Peinture et cinéma : voir le court métrage de Cédric Salmon

Sujet(s) abordé(s) :

Peinture et cinéma se conjuguent dans ce film de fin d’études

Un faussaire de tableaux enquête sur ce qui a mystérieusement inspiré un peintre romantique du XIXe siècle. Avec : Eric De Sarria, Gabriel Le Doze, Michel Debrane, Georges Salmon et Roger Mangiavacca. Vous pouvez voir la liste exhaustive de mes diffusions sur la page IMDB de Cédric Salmon.

  • Prix de la mise en scène (Union des Auteurs Réalisateurs et Techniciens du cinéma, 2001)
  • Prix du public (festival international de Cergy-Pontoise, 2002)
  • Prix du meilleur scénario (festival international de Palavas ; jury de Claude Zidi, 2004)

Détails : Il s’agit de mon film de fin d’études. J’ai tourné avec la ARRI 16SR (c’est à dire en 16mm) puis le film a été gonflé en 35mm pour être projeté en salles.
J’ai beaucoup travaillé la prise de son et le mixage avec Stéphane Isidore et Grégory Lemarié (ingénieurs son), ainsi que la musique originale avec les frères Alexis et Thibault Roy (compositeurs).

Les oreilles attentives constateront aussi que j’ai choisi de travailler avec un comédien de doublage, qui est par définition peu connu mais dont la voix est paradoxalement très familière au public (voir le CV hallucinant de Gabriel Le Doze). Ma motivation était au départ de faire résonner la thématique du film (un artiste qui est dans l’ombre d’un autre), puis j’ai découvert que le milieu du doublage français était surtout un vivier de talents d’une rare technicité ! Ce travail très précis sur la voix s’est bien marié avec le jeu du comédien principal Eric De Sarria, plus axé sur un langage théâtral visuel.

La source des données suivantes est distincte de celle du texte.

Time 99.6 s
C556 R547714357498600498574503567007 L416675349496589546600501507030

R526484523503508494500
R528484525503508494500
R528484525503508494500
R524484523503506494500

L’atelier du peintre a été reconstitué en studio par la décoratrice Angélique Verbeck. Nous avons également tourné dans la partie ancienne de la bibliothèque municipale de Versailles, qui date du XVIIIe siècle.
Le tout a été mis en lumière par mon chef opérateur Guillaume Vatan (voir sa filmographie sur IMDB et sa bande démo sur Vimeo), avec qui j’ai déterminé une palette de couleurs assez précise, en référence à la peinture romantique dont il est question dans le film.
J’espère que ce petit conte sur la peinture vous plaira. (N’hésitez pas à utiliser le mode plein écran !) Si vous aimez la peinture et le cinéma, donnez-moi votre avis !

19 comm. sur « Peinture et cinéma : voir le court métrage de Cédric Salmon »

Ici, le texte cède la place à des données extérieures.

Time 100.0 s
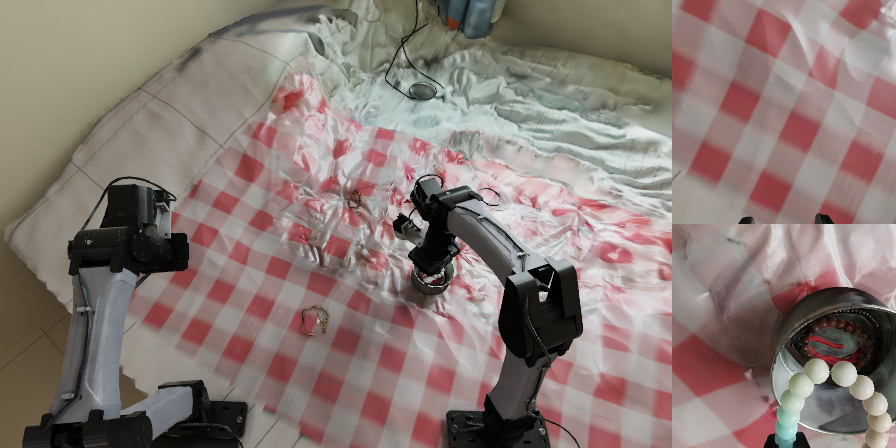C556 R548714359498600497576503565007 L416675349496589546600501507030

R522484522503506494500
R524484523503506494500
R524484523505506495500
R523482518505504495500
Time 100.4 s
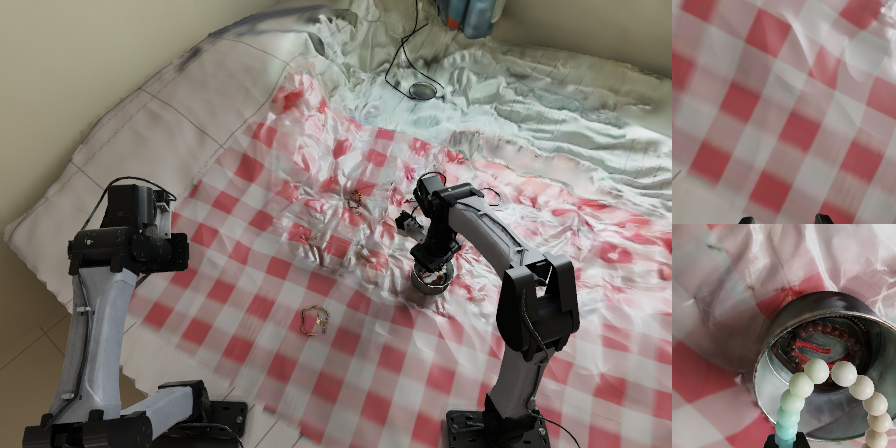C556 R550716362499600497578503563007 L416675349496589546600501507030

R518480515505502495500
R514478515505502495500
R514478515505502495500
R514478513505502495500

  1. David F. écrit le 11 février 2011 à 09:26

    Une jolie petite histoire, qui finit bien mal pour ce brave M. Botibol !
    J'aime particulièrement l'idée de retrouver la mentalité de quelqu'un à travers ses parties d'échecs.

  2. Cédric Salmon écrit le 11 février 2011 à 17:44

    Merci de votre commentaire David !

  3. Amaury écrit le 16 mars 2011 à 23:50

    J'aime beaucoup le travail qui a été fait sur la luminosité et les couleurs, tantôt bleues, tantôt jaunes. Le concept échecs/mental est aussi original. Bravo

  4. Cédric Salmon écrit le 17 mars 2011 à 09:47

    @Amaury : Merci de votre intérêt pour mon film.

    L'attention particulière qui a été portée au langage de la couleur est à mettre au crédit du jeune chef opérateur de l'époque, mon collègue et ami Guillaume Vatan.

    Je suis heureux que vous aimiez mon détournement des échecs dans le film (c'est à dire la " tâche " de mon personnage, pour reprendre le contenu des cours — voir Formation scénario : comment écrire un scénario avec l’objectif [cours scénario n°4]).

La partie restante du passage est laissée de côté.